Everyone sitting at the bar has heard the punch line before, but they still erupt in laughter. “Jimmy Nieders, hell of a guy,” Bowdern says.
There’s a framed picture of a priest above the door leading out to the street. “That’s my uncle,” says Bowdern. The priest’s name is William Bowdern. He assisted in a supernatural event that would later become a blockbuster movie. “Ever see The Exorcist?” Bowdern asks, pointing up at the photo. “That’s the guy.”
Brennan had asked Bowdern if they could hang the photo in the bar, annointing the famous priest the patron saint of the 34 Club.
“And I thought, you know, he’d probably get a kick out of that. He had a great sense of humor,” Bowdern says. Prompting the question: “The guy who performed the exorcism had a great sense of humor?”
Bergman doesn’t want to just close the doors and be done with it. He’s been trying to work out a lease with another nearby property owner. But so far, his luck is coming up short, as several have already turned him down. No one seems to want a collection of heavy drinkers and old smokers, no matter how cheerful. Even an empty space across the street, owned by Keat Properties, has declined to rent to the venerable old dive.
“They said they weren’t interested in us setting up shop over there. They said they wanted a national chain,” Bergman says, flummoxed. “My assumption is that they were thinking there would be some stability in that, but I don’t know how much more stable we could be than a bar that’s been here for 75 years. Qdoba was over there, but didn’t last, so you see how that worked out.”

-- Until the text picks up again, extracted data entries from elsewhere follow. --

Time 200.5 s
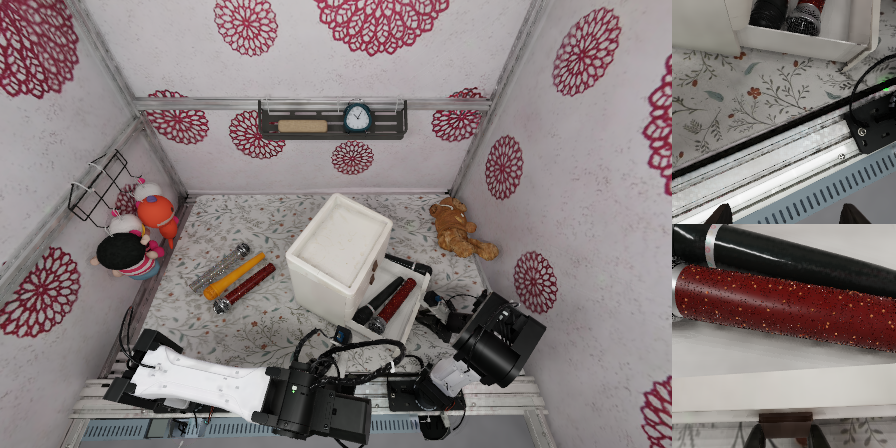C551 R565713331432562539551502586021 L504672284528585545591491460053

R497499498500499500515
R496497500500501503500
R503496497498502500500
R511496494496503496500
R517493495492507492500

But Bergman remains optimistic about reopening somewhere else in the neighborhood. ”We’ll be new and improved, and we’ll keep on rolling. Squeeze another couple of decades out of the old girl,” he says, looking fondly up at the walls, like she’s an old ship about to be dismantled. “I’m totally invested in keeping it going, absolutely. I think people would follow us. You can’t go down to Drunken Monkey or whatever they’re calling it this week and act like you can here. I mean, let’s be honest. They’ll tell your ass to leave, that’s the sad reality. This is more of a saloon than anything.”

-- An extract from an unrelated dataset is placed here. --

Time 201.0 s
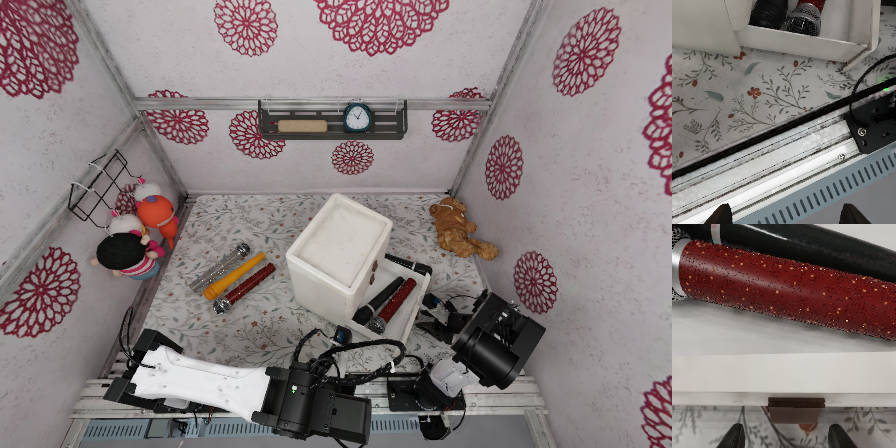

Someone puts money in the digital jukebox and Nina Simone’s “Feeling Good” starts playing. One of the patrons calls out, “Jack, how about one more and then I’m gonna get the hell outta here.” He downs a shot and saunters out into the street.
“I would love for people to come in before we close and get one last drink here,” Mullen says. While Bergman searches frantically for new digs, the staff is planning one last blowout for their final day on New Year’s Eve — and all of St. Louis is invited.
So before the 34 Club closes her doors one last time, belly up to the bar and be a part of the history that’s kept the place alive. You just might hear a few good stories. Or better yet, you might become part of one.
Promises Bergman, “We’re gonna have one hell of a send-off party.”